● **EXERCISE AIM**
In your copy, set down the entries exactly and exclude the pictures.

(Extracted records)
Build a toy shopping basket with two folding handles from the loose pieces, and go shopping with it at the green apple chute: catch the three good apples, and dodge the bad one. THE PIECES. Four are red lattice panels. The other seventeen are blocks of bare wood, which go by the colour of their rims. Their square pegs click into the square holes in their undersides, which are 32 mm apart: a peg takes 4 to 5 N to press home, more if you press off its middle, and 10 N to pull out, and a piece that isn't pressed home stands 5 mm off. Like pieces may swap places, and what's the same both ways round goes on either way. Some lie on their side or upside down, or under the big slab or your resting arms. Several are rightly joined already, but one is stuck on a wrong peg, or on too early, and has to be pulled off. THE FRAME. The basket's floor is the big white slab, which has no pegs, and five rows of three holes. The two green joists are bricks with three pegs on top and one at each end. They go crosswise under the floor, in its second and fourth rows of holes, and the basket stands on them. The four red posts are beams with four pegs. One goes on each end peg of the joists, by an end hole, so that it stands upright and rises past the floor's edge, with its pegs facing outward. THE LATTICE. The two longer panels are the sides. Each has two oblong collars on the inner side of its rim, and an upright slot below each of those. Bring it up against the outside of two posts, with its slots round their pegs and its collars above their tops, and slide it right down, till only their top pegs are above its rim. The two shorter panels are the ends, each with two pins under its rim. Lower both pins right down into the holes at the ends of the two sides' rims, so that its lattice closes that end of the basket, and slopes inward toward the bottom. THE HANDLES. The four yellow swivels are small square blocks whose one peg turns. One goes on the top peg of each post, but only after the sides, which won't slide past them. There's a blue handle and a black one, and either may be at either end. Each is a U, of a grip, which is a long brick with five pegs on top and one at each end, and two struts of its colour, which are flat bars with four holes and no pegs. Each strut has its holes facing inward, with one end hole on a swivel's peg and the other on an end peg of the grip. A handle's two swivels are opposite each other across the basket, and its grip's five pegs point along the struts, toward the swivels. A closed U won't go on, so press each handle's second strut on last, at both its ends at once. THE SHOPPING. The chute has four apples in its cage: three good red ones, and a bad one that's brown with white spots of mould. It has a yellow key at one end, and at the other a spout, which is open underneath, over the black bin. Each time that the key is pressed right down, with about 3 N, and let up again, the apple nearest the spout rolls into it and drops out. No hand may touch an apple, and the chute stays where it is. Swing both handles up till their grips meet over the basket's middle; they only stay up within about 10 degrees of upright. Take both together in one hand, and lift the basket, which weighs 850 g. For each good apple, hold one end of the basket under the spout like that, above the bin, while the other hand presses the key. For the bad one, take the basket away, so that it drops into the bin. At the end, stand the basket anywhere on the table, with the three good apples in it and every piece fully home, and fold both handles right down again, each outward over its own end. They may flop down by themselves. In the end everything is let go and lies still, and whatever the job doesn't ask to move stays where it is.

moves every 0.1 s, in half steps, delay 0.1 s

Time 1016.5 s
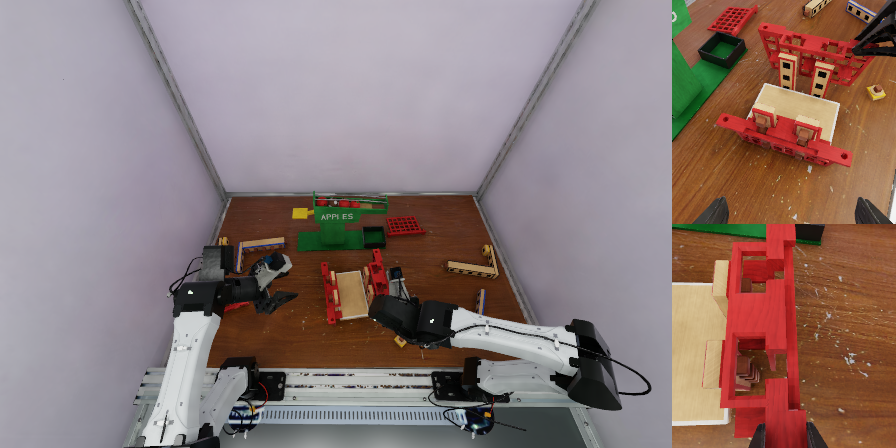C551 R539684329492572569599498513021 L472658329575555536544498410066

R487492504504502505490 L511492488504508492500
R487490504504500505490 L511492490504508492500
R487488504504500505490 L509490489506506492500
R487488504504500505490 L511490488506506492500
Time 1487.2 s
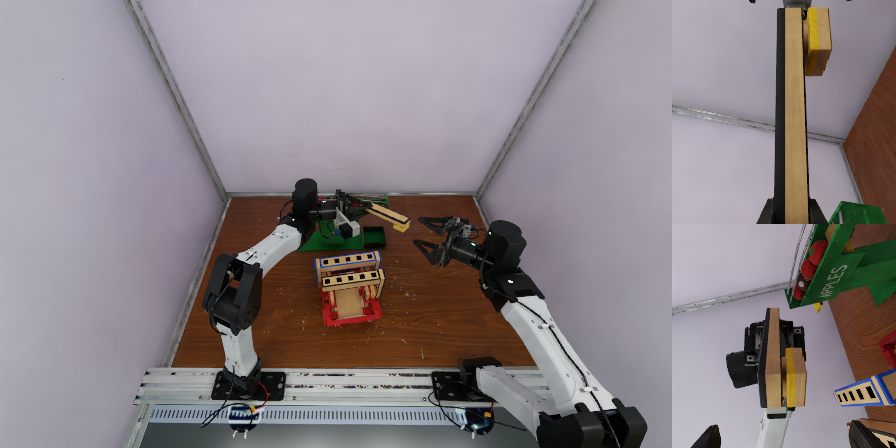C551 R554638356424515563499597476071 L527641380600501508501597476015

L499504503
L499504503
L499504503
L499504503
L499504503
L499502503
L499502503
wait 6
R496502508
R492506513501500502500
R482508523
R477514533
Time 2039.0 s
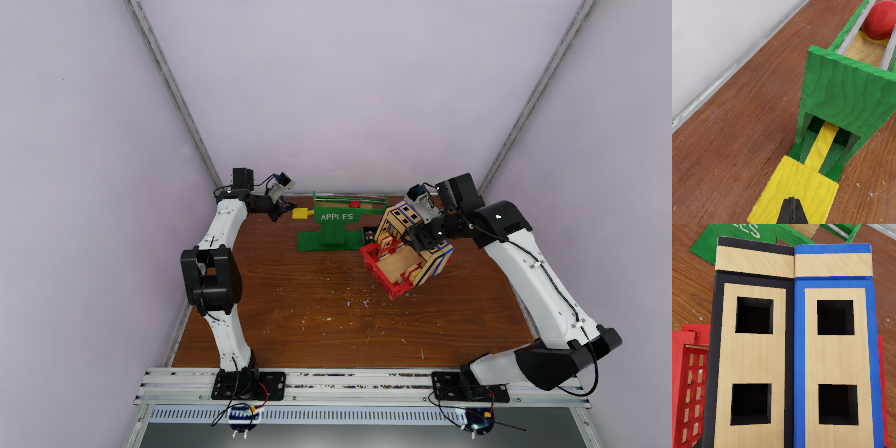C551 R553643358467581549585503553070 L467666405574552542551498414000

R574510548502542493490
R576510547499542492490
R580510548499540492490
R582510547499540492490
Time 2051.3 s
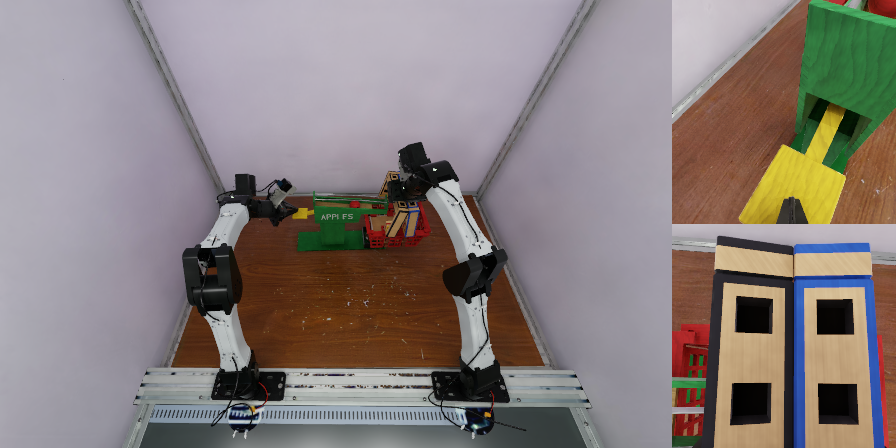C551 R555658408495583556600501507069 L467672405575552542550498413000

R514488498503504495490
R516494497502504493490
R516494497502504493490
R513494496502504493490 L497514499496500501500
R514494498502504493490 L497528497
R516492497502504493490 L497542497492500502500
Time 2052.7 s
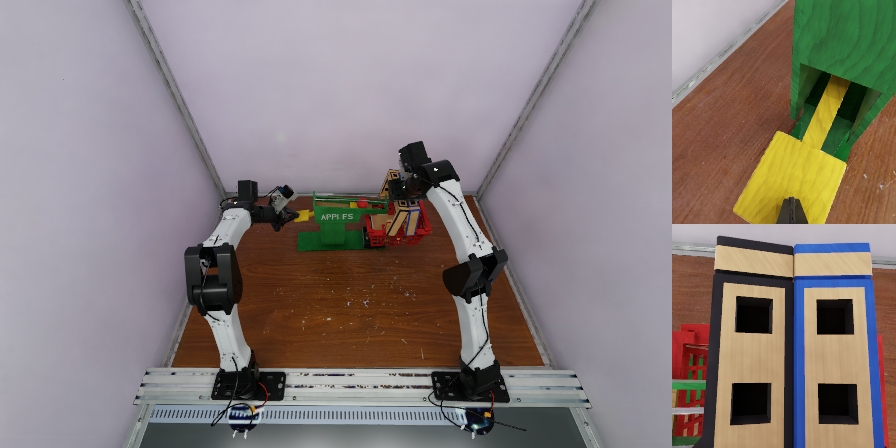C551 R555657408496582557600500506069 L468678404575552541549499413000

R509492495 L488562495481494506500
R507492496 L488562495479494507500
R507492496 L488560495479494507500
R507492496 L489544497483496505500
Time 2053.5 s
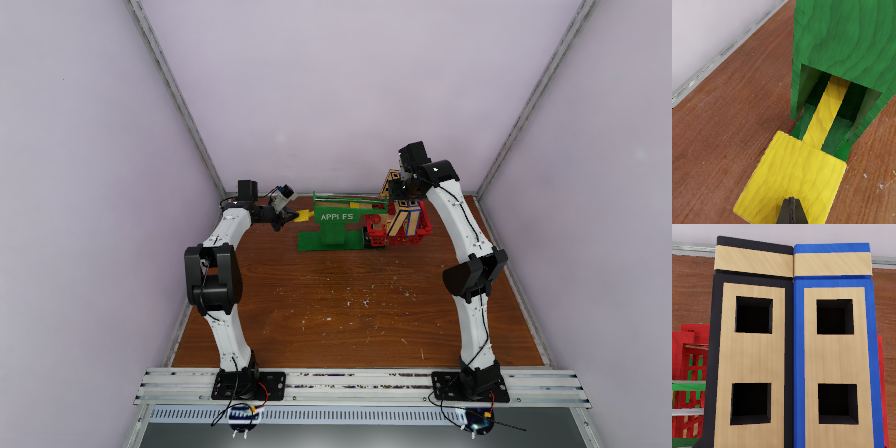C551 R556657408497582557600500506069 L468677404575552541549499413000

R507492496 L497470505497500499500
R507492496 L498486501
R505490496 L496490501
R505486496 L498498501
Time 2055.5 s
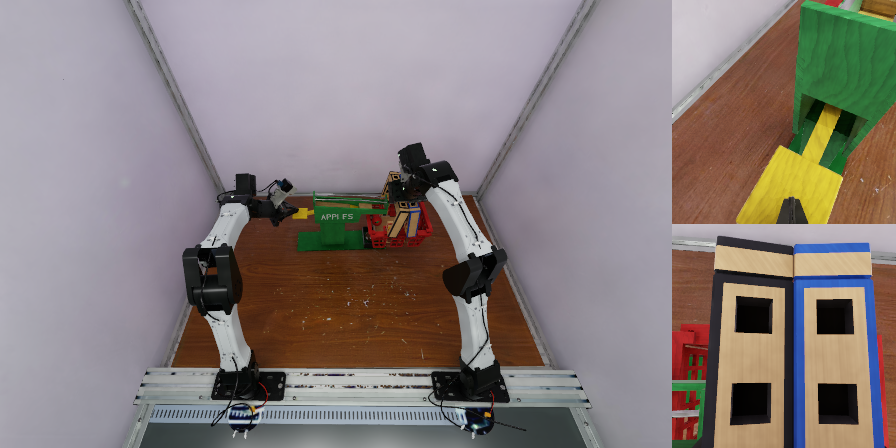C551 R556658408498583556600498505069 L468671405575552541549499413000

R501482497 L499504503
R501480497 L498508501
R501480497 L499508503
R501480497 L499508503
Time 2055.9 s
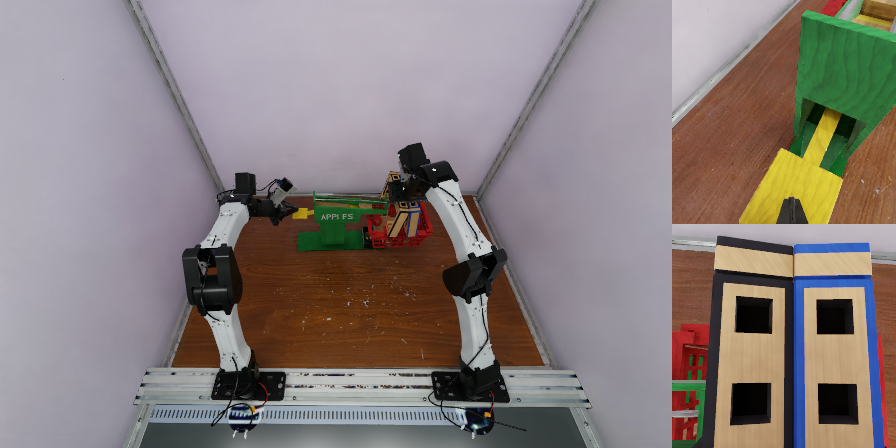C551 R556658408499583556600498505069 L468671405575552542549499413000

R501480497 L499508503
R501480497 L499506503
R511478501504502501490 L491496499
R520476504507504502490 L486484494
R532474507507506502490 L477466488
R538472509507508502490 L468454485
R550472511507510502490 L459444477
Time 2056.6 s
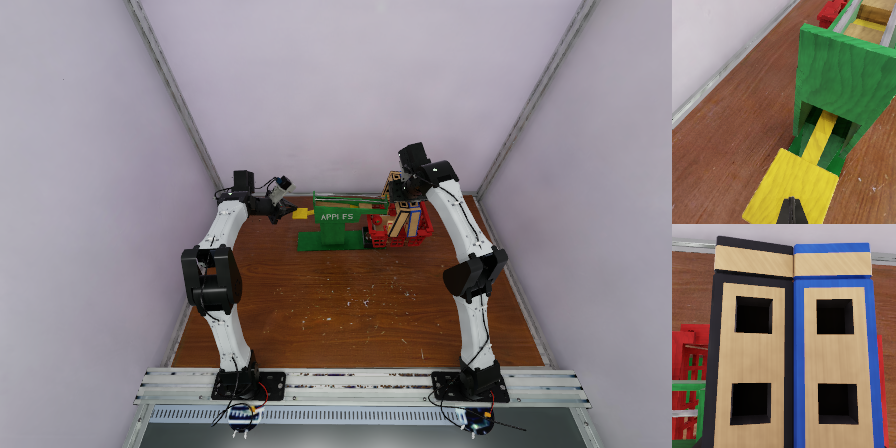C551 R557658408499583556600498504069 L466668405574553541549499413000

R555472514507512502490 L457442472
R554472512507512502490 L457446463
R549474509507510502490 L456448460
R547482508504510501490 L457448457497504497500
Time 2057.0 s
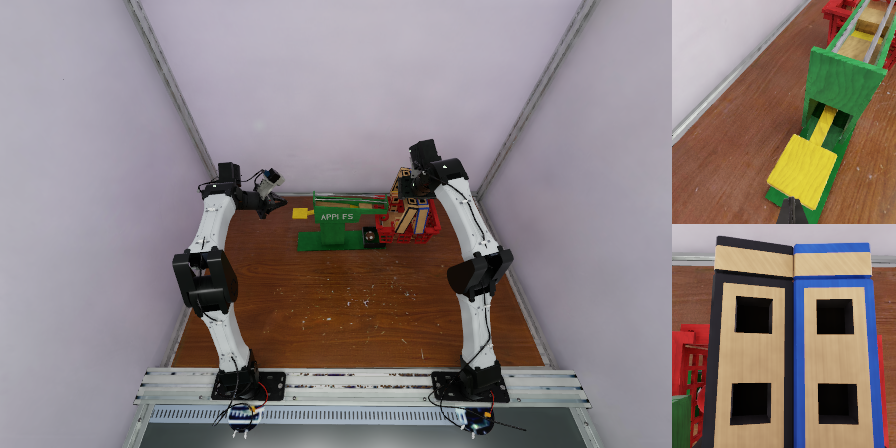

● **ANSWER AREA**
Build a toy shopping basket with two folding handles from the loose pieces, and go shopping with it at the green apple chute: catch the three good apples, and dodge the bad one. THE PIECES. Four are red lattice panels. The other seventeen are blocks of bare wood, which go by the colour of their rims. Their square pegs click into the square holes in their undersides, which are 32 mm apart: a peg takes 4 to 5 N to press home, more if you press off its middle, and 10 N to pull out, and a piece that isn't pressed home stands 5 mm off. Like pieces may swap places, and what's the same both ways round goes on either way. Some lie on their side or upside down, or under the big slab or your resting arms. Several are rightly joined already, but one is stuck on a wrong peg, or on too early, and has to be pulled off. THE FRAME. The basket's floor is the big white slab, which has no pegs, and five rows of three holes. The two green joists are bricks with three pegs on top and one at each end. They go crosswise under the floor, in its second and fourth rows of holes, and the basket stands on them. The four red posts are beams with four pegs. One goes on each end peg of the joists, by an end hole, so that it stands upright and rises past the floor's edge, with its pegs facing outward. THE LATTICE. The two longer panels are the sides. Each has two oblong collars on the inner side of its rim, and an upright slot below each of those. Bring it up against the outside of two posts, with its slots round their pegs and its collars above their tops, and slide it right down, till only their top pegs are above its rim. The two shorter panels are the ends, each with two pins under its rim. Lower both pins right down into the holes at the ends of the two sides' rims, so that its lattice closes that end of the basket, and slopes inward toward the bottom. THE HANDLES. The four yellow swivels are small square blocks whose one peg turns. One goes on the top peg of each post, but only after the sides, which won't slide past them. There's a blue handle and a black one, and either may be at either end. Each is a U, of a grip, which is a long brick with five pegs on top and one at each end, and two struts of its colour, which are flat bars with four holes and no pegs. Each strut has its holes facing inward, with one end hole on a swivel's peg and the other on an end peg of the grip. A handle's two swivels are opposite each other across the basket, and its grip's five pegs point along the struts, toward the swivels. A closed U won't go on, so press each handle's second strut on last, at both its ends at once. THE SHOPPING. The chute has four apples in its cage: three good red ones, and a bad one that's brown with white spots of mould. It has a yellow key at one end, and at the other a spout, which is open underneath, over the black bin. Each time that the key is pressed right down, with about 3 N, and let up again, the apple nearest the spout rolls into it and drops out. No hand may touch an apple, and the chute stays where it is. Swing both handles up till their grips meet over the basket's middle; they only stay up within about 10 degrees of upright. Take both together in one hand, and lift the basket, which weighs 850 g. For each good apple, hold one end of the basket under the spout like that, above the bin, while the other hand presses the key. For the bad one, take the basket away, so that it drops into the bin. At the end, stand the basket anywhere on the table, with the three good apples in it and every piece fully home, and fold both handles right down again, each outward over its own end. They may flop down by themselves. In the end everything is let go and lies still, and whatever the job doesn't ask to move stays where it is.

moves every 0.1 s, in half steps, delay 0.1 s

Time 1016.5 s
C551 R539684329492572569599498513021 L472658329575555536544498410066

R487492504504502505490 L511492488504508492500
R487490504504500505490 L511492490504508492500
R487488504504500505490 L509490489506506492500
R487488504504500505490 L511490488506506492500
Time 1487.2 s
C551 R554638356424515563499597476071 L527641380600501508501597476015

L499504503
L499504503
L499504503
L499504503
L499504503
L499502503
L499502503
wait 6
R496502508
R492506513501500502500
R482508523
R477514533
Time 2039.0 s
C551 R553643358467581549585503553070 L467666405574552542551498414000

R574510548502542493490
R576510547499542492490
R580510548499540492490
R582510547499540492490
Time 2051.3 s
C551 R555658408495583556600501507069 L467672405575552542550498413000

R514488498503504495490
R516494497502504493490
R516494497502504493490
R513494496502504493490 L497514499496500501500
R514494498502504493490 L497528497
R516492497502504493490 L497542497492500502500
Time 2052.7 s
C551 R555657408496582557600500506069 L468678404575552541549499413000

R509492495 L488562495481494506500
R507492496 L488562495479494507500
R507492496 L488560495479494507500
R507492496 L489544497483496505500
Time 2053.5 s
C551 R556657408497582557600500506069 L468677404575552541549499413000

R507492496 L497470505497500499500
R507492496 L498486501
R505490496 L496490501
R505486496 L498498501
Time 2055.5 s
C551 R556658408498583556600498505069 L468671405575552541549499413000

R501482497 L499504503
R501480497 L498508501
R501480497 L499508503
R501480497 L499508503
Time 2055.9 s
C551 R556658408499583556600498505069 L468671405575552542549499413000

R501480497 L499508503
R501480497 L499506503
R511478501504502501490 L491496499
R520476504507504502490 L486484494
R532474507507506502490 L477466488
R538472509507508502490 L468454485
R550472511507510502490 L459444477
Time 2056.6 s
C551 R557658408499583556600498504069 L466668405574553541549499413000

R555472514507512502490 L457442472
R554472512507512502490 L457446463
R549474509507510502490 L456448460
R547482508504510501490 L457448457497504497500
Time 2057.0 s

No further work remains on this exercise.